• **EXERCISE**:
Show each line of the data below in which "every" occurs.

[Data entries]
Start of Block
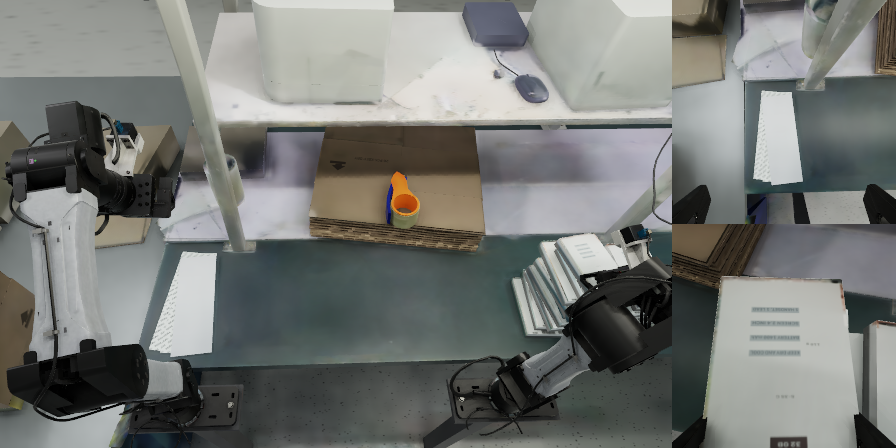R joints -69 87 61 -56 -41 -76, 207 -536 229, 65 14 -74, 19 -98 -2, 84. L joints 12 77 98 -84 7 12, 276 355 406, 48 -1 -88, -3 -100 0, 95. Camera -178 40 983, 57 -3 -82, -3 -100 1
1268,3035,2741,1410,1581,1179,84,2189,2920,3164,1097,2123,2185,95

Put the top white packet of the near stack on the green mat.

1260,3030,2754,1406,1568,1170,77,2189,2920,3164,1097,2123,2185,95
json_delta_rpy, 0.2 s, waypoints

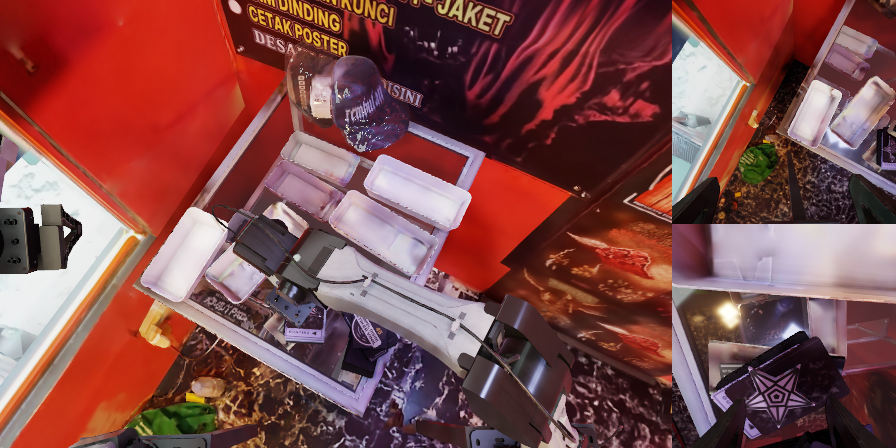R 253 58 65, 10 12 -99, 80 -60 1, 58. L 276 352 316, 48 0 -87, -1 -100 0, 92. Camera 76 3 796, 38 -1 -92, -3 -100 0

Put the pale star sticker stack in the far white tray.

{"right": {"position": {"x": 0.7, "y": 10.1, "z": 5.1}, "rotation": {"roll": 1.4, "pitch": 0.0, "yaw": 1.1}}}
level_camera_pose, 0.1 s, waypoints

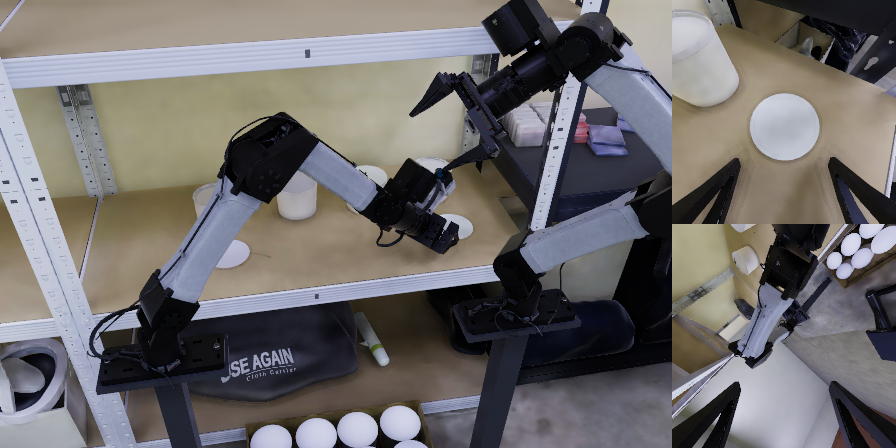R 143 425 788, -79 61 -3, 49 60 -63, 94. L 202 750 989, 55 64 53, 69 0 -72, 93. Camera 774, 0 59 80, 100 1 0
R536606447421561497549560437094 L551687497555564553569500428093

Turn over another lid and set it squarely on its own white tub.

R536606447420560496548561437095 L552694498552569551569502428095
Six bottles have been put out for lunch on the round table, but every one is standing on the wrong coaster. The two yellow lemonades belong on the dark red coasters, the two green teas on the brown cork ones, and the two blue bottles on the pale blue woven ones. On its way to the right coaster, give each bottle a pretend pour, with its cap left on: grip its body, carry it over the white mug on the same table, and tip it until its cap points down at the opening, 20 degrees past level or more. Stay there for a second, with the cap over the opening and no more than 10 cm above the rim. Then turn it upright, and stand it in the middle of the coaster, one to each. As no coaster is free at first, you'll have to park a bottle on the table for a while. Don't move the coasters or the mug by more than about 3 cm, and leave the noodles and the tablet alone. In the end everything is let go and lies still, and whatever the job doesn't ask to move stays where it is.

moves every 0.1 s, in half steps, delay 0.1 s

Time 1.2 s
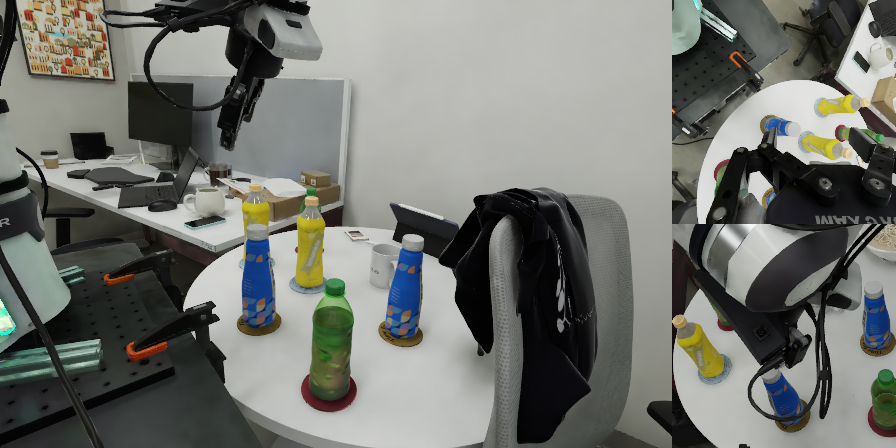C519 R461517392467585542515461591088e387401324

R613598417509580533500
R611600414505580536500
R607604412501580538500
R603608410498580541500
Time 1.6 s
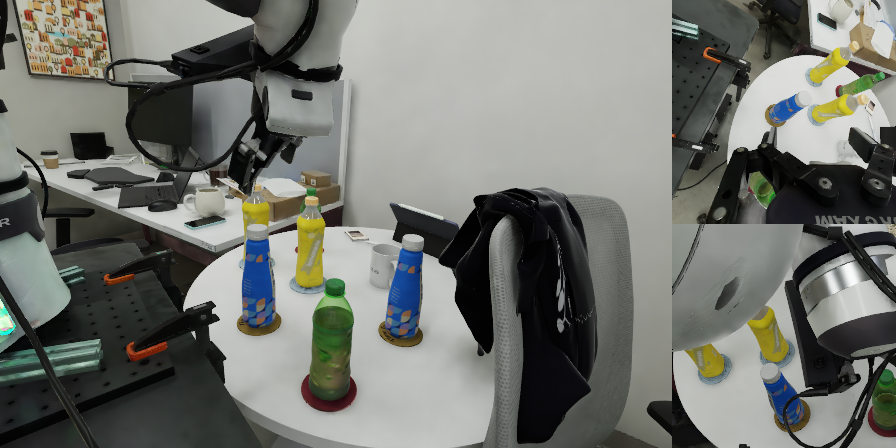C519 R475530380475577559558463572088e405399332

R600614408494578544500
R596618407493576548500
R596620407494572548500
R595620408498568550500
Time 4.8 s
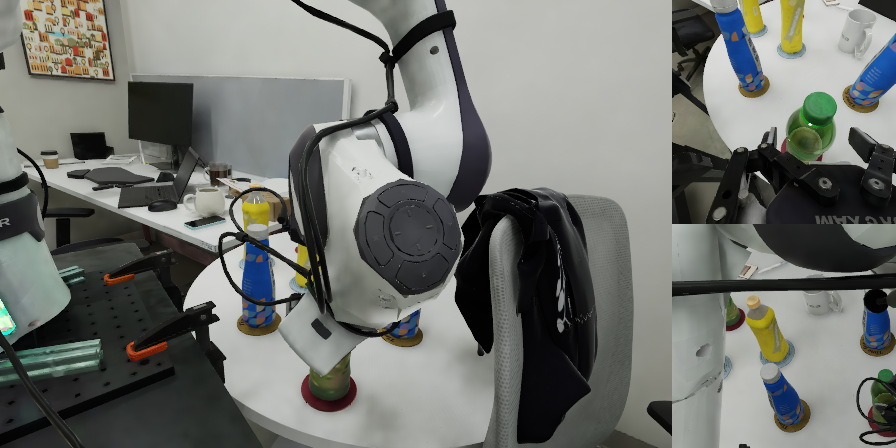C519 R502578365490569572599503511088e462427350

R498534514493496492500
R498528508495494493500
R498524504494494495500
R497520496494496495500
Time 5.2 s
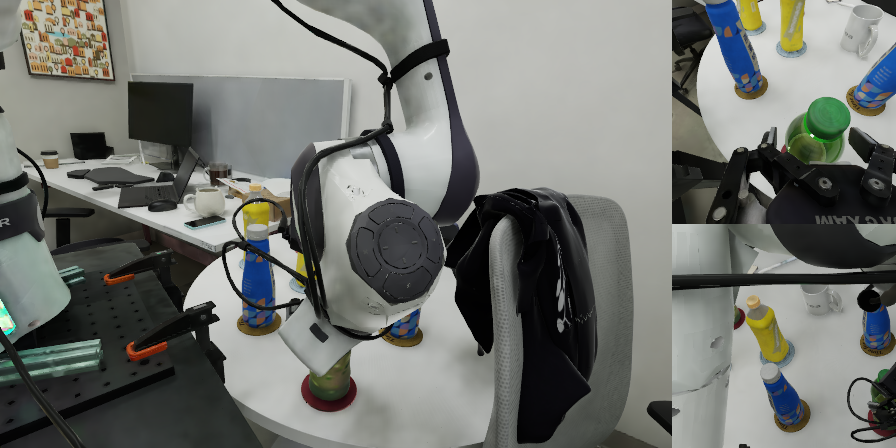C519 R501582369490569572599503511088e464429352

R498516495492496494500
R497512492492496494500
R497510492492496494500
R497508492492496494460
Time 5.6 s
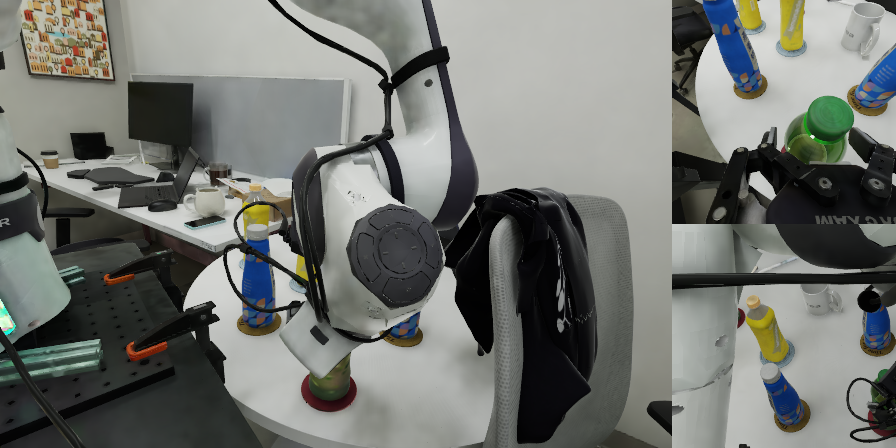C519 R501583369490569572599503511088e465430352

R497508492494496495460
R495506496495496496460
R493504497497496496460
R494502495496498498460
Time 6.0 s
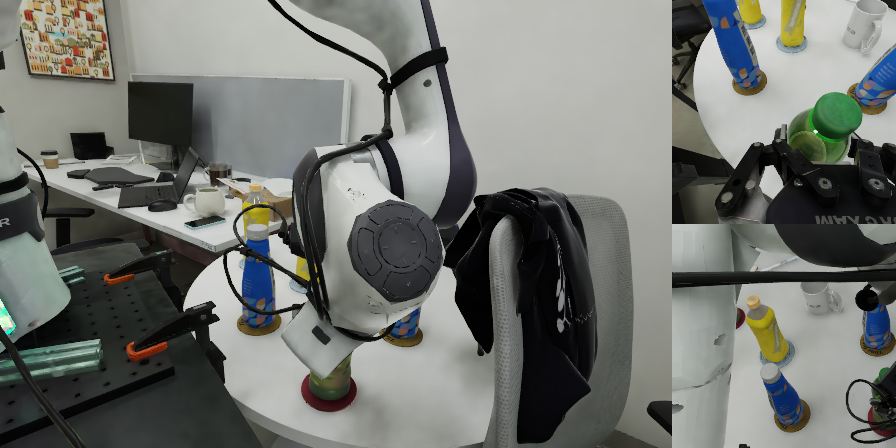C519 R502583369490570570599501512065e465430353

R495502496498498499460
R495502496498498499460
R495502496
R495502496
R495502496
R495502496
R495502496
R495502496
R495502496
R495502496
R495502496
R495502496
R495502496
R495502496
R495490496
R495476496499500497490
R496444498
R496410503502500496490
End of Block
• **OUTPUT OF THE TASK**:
Six bottles have been put out for lunch on the round table, but every one is standing on the wrong coaster. The two yellow lemonades belong on the dark red coasters, the two green teas on the brown cork ones, and the two blue bottles on the pale blue woven ones. On its way to the right coaster, give each bottle a pretend pour, with its cap left on: grip its body, carry it over the white mug on the same table, and tip it until its cap points down at the opening, 20 degrees past level or more. Stay there for a second, with the cap over the opening and no more than 10 cm above the rim. Then turn it upright, and stand it in the middle of the coaster, one to each. As no coaster is free at first, you'll have to park a bottle on the table for a while. Don't move the coasters or the mug by more than about 3 cm, and leave the noodles and the tablet alone. In the end everything is let go and lies still, and whatever the job doesn't ask to move stays where it is.
moves every 0.1 s, in half steps, delay 0.1 s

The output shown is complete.